A major premise of my argument is that Islam is not all that much of a factor in America. It’s something many of us fail to see, because we misread the behavior of the liberal establishment.

As many have pointed out, foundations, college presidents, planning commissions, and so forth seem to go out of their way to accommodate Muslim projects and concerns. Perhaps that’s true. But we need to be careful. What we’re witnessing is not the Munich syndrome, a strategy of appeasement that may in fact be playing a role in some European responses to Islam. Instead, the liberal establishment is trying to achieve two goals.

1. To provide compensatory accommodation to counteract what the liberal establishment believes to be a nativistic bigotry latent in most Americans.

2. To solidify the claim that the liberal establishment and the liberal establishment alone can manage global diversity.

Neither of these goals suggest appeasement. On the contrary, in both cases the liberal establishment is using Islam as a tool—a tool to fight against the conservative establishment. In other words, its all about America and the question of who among us will dominate.

Consider goal #1. If I’m a Democratic party strategist thinking about gaining a long term advantage, then I’ll be on the lookout for good opportunities to champion the “full inclusion” of Islam into American life. My goal will be to get as many fearful conservatives as possible to start frothing at the mouth about how wicked the Muslims are, and about how we’ve got to protect our culture against them, and so forth. For the crucial middle-ground voters, the uproar will seem mean-spirited, all the more so because they intuitively recognize that there is not threat. This reaction will confirm in their minds the liberal propaganda that the main support for conservative politics does not come from considered moral and political convictions, but instead from fear and prejudice.

Goal #2 is closely related. As temperatures rise and the rhetoric gets shrill, the liberal establishment can say, “See, we’re the only one’s who can be trusted to run the global economy. The social conservatives just want to go to war.” We should not underestimate how important this claim has been for maintaining the dominance of the liberal establishment.

In other words, because Islam is largely irrelevant, it can be used as a propaganda tool by both side in what really matters, which is the now two decades old conflict liberal elites and conservative elites for control of American society.
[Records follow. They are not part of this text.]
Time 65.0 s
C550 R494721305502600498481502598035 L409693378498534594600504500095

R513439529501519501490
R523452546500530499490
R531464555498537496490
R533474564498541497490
Given our fixation on Islam after 9/11, my claim that it is irrelevant may seem strange to readers. I’ll illustrate from an area of life with which I have a great deal of experience—academia. I’ve found that many institutions are positively hostile to the idea of religion (or history or philosophy) professors who are clearly identified with Christianity. This not the case with professors of Jewish studies or Islamic studies. Indeed, it’s often seen as a great plus to have a “real practitioners.”

OK, why the discrimination against Christians? The answer is crushingly obvious. As we all know, Christianity is a very powerful social and political force in American society, often on the conservative side of social questions. Universities don’t want to empower conservative voices that already have a big audience. By contrast, Jews and Muslims pose little threat: Jews because, as a group, they are safely liberal, and Muslims because they have such a small and mostly invisible audience in America.
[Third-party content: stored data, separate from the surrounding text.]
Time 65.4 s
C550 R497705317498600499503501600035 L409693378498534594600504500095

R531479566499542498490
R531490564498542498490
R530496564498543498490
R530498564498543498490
It’s perfectly OK to have a Muslim professor of Islamic studies who is a social conservative, because the university culture as a whole is confident that his or her views will have little influence over the students or larger community. And still further, the university culture is confident that this socially conservative Muslim will ally him or herself with the liberals, precisely because, in view of harsh conservative rhetoric, he or she will also believe the liberal conceit that the liberal establishment and it alone can be trusted to manage global diversity.

Thus the paradox. The liberal establishment is happy to empower socially conservative Muslims, because in so doing they risk very little and gain a great deal. The risk that the token Muslims will be widely influential is minimal. After all, their audience is very small, both because there are few Muslims and because conservative Christians are so uniformly antagonistic. Meanwhile, the Muslim can be put forward as a diversity trophy in the culture war: “See, we’re inclusive.”